Il paradosso della business intelligence è che le imprese ne stanno riconoscendo il valore strategico proprio in un momento di mercato caratterizzato da un preoccupante stallo dell’economia mondiale.

D’altra parte, negli ultimi dieci anni le aziende hanno generato un’ingente mole di dati, tra soluzioni gestionali, data warehouse e dati clickstream prodotti dall’e-business, senza riuscire a ottenere un reale miglioramento delle prestazioni del business.

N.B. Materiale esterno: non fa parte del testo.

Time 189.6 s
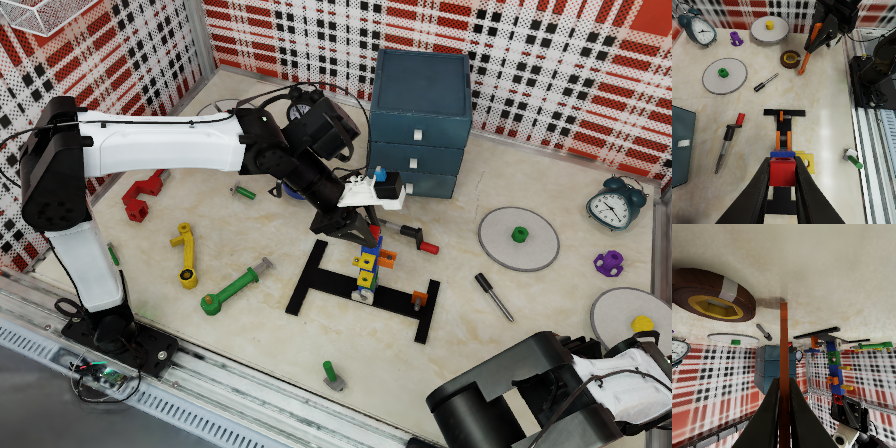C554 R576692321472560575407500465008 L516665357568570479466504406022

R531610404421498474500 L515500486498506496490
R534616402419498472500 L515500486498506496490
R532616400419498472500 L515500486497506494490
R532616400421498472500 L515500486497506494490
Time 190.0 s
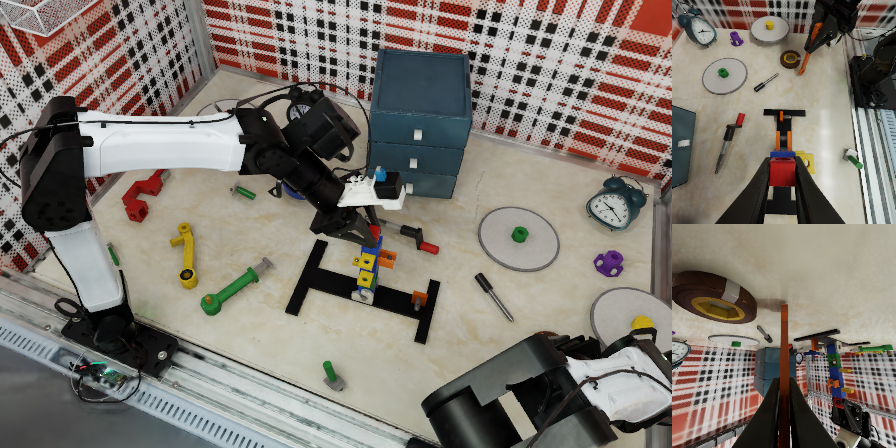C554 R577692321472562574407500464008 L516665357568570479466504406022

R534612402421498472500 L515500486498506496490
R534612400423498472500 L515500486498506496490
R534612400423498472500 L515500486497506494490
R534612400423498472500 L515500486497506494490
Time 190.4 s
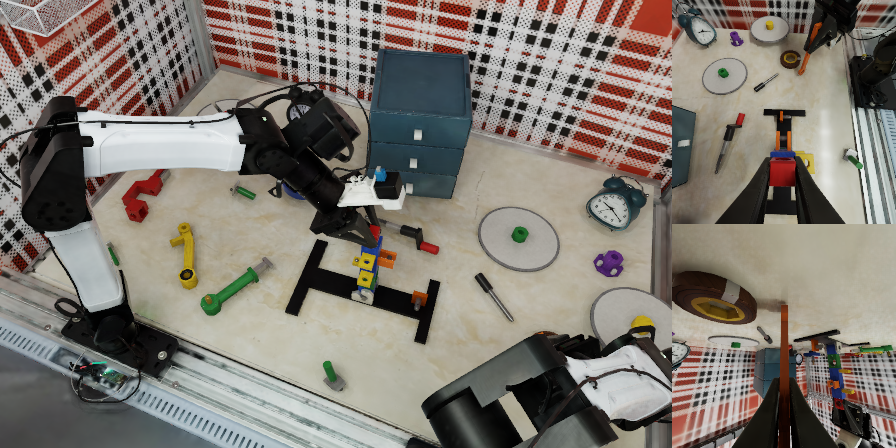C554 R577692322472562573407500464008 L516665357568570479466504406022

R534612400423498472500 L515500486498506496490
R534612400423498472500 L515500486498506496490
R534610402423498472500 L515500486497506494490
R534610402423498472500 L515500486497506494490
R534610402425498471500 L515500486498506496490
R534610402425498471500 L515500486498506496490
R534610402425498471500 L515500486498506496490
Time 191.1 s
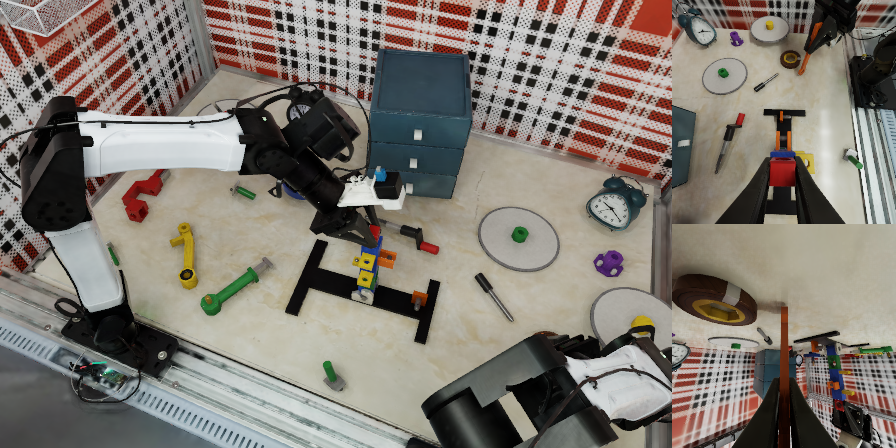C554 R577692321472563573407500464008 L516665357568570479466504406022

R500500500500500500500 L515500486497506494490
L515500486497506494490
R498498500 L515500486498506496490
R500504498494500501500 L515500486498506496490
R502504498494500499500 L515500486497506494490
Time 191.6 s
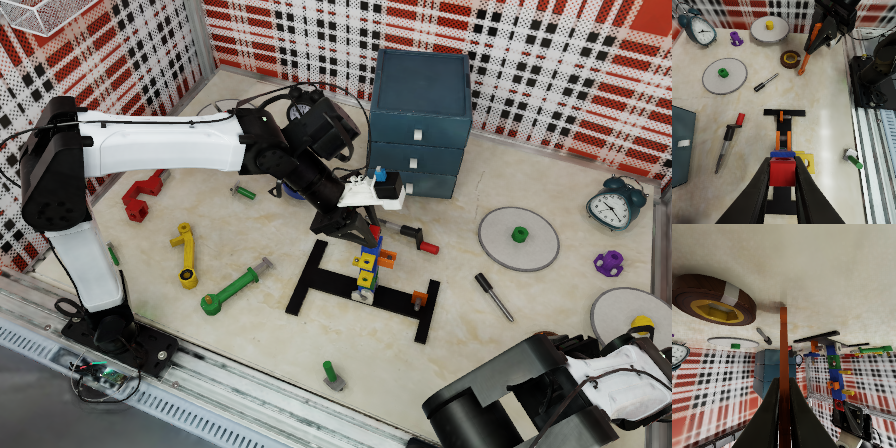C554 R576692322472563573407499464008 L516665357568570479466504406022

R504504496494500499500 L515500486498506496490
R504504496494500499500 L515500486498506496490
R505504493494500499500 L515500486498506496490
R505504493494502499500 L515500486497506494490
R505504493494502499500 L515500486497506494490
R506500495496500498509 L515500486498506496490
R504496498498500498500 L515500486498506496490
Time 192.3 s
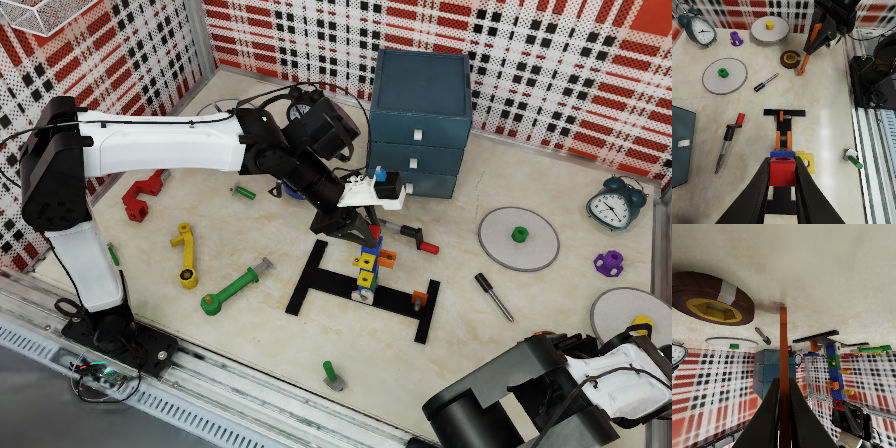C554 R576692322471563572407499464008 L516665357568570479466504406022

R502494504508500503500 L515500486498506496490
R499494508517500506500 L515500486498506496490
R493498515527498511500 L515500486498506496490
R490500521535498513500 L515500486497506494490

Le imprese di successo sono ormai consapevoli che il valore dei dati viene liberato solo tramite il loro utilizzo, analisi e condivisione: di qui il rafforzato focus sulla business intelligence, la cui mission è trasformare i dati in conoscenza, migliorando la comprensione dei fattori che guidano il business e aiutando a ottimizzare i processi aziendali.

Un’altra tendenza sempre più evidente in questa fase di mercato è la focalizzazione delle imprese non tanto su soluzioni volte a incrementare il fatturato, quanto su applicazioni capaci di favorire il controllo e il contenimento dei costi. Anche in quest’ottica, la business intelligence sta rivelando il suo valore strategico – ad esempio, per monitorare l’efficienza della supply chain, o per consolidare gli acquisti, o per razionalizzare la gestione delle risorse umane.

Tutto questo, valorizzando gli investimenti IT già effettuati in precedenza, senza dover sostenere costi eccessivi, e con la garanzia di ottenere un ROI (Return On Investment) elevato in tempi ragionevoli (3-6 mesi).

Questo consente di soddisfare un’altra esigenza sempre più evidente: in questo momento critico, le aziende richiedono che il ROI dei progetti IT sia elevato e soprattutto veloce, mentre ritengono sempre meno accettabili gli anni richiesti dai grandi progetti di riorganizzazione tecnologica e dei processi. Sempre di più, le imprese scelgono progetti strutturati in fasi, gradualmente espandibili e capaci di garantire benefici di business a breve termine.

Per i fornitori IT, si tratta quindi di proporsi sempre più come partner per i propri clienti, aiutandoli a soddisfare reali esigenze di business e a valorizzare il patrimonio informativo preesistente.

Indubbiamente, in momenti come questo i clienti tendono a puntare sui leader di mercato, in grado di garantire maggiore stabilità e affidabilità. Di qui le difficoltà a sopravvivere per i vendor di piccole dimensioni, che spesso vengono acquisiti o sono costretti a dichiarare bancarotta. Da questo periodo di “consolidation” emergeranno solo i leader, caratterizzati da offerte innovative e complete, buona capacità di execution, forti rapporti di partnership e solidità finanziaria.